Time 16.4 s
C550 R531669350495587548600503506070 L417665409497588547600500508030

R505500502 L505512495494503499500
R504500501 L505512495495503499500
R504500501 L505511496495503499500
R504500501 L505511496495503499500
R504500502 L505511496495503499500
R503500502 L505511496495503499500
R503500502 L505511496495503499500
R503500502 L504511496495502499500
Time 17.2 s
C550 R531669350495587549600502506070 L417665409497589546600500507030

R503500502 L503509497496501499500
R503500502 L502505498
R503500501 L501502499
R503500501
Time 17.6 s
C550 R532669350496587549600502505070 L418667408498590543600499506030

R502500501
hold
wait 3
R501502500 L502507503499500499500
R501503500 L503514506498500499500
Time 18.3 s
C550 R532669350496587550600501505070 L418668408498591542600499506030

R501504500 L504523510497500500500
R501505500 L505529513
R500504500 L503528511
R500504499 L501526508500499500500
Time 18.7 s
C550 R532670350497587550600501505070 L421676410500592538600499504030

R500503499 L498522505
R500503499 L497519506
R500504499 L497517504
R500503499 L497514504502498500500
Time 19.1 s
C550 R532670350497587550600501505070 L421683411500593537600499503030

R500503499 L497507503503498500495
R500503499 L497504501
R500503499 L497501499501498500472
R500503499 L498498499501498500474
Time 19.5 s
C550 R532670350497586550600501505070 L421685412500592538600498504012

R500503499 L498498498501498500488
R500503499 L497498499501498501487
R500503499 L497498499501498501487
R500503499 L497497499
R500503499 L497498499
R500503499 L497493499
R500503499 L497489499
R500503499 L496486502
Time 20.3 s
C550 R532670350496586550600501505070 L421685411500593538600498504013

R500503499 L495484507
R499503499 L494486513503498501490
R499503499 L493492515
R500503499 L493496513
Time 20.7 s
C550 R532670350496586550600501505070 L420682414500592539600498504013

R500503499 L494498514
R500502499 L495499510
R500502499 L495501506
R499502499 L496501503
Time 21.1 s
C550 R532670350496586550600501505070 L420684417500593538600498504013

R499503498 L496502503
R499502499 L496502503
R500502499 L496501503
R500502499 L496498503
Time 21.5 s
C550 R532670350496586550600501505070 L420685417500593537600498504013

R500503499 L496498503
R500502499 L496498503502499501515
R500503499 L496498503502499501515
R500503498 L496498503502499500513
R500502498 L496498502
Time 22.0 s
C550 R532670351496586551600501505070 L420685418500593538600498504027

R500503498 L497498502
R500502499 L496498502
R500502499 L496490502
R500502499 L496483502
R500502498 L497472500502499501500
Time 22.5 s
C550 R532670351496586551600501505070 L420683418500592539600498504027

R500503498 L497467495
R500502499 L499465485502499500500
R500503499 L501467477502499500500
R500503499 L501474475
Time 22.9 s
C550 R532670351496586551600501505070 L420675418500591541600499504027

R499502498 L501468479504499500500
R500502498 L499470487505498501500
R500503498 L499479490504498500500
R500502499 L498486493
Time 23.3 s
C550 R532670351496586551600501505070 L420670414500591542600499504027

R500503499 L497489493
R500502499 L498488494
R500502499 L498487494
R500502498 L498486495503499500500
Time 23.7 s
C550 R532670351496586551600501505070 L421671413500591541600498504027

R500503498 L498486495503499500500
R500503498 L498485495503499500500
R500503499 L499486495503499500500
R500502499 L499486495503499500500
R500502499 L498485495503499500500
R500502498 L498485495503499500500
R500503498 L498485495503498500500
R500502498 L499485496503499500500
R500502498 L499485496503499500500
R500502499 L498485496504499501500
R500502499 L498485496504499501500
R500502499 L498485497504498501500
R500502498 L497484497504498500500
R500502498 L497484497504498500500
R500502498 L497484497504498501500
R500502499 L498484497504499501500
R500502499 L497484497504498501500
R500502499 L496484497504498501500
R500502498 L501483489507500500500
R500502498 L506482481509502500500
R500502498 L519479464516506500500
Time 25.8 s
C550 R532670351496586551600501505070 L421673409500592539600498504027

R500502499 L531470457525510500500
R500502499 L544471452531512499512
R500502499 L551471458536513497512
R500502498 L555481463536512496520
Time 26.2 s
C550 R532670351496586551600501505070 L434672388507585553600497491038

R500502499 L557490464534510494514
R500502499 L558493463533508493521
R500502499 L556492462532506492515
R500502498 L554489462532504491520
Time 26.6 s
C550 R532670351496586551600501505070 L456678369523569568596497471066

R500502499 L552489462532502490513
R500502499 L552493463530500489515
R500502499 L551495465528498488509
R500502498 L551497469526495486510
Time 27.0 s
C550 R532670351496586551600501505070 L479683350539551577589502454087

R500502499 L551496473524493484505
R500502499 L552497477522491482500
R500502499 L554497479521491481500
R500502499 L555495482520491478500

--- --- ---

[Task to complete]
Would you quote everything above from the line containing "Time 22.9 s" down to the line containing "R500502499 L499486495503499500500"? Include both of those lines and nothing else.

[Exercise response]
Time 22.9 s
C550 R532670351496586551600501505070 L420675418500591541600499504027

R499502498 L501468479504499500500
R500502498 L499470487505498501500
R500503498 L499479490504498500500
R500502499 L498486493
Time 23.3 s
C550 R532670351496586551600501505070 L420670414500591542600499504027

R500503499 L497489493
R500502499 L498488494
R500502499 L498487494
R500502498 L498486495503499500500
Time 23.7 s
C550 R532670351496586551600501505070 L421671413500591541600498504027

R500503498 L498486495503499500500
R500503498 L498485495503499500500
R500503499 L499486495503499500500
R500502499 L499486495503499500500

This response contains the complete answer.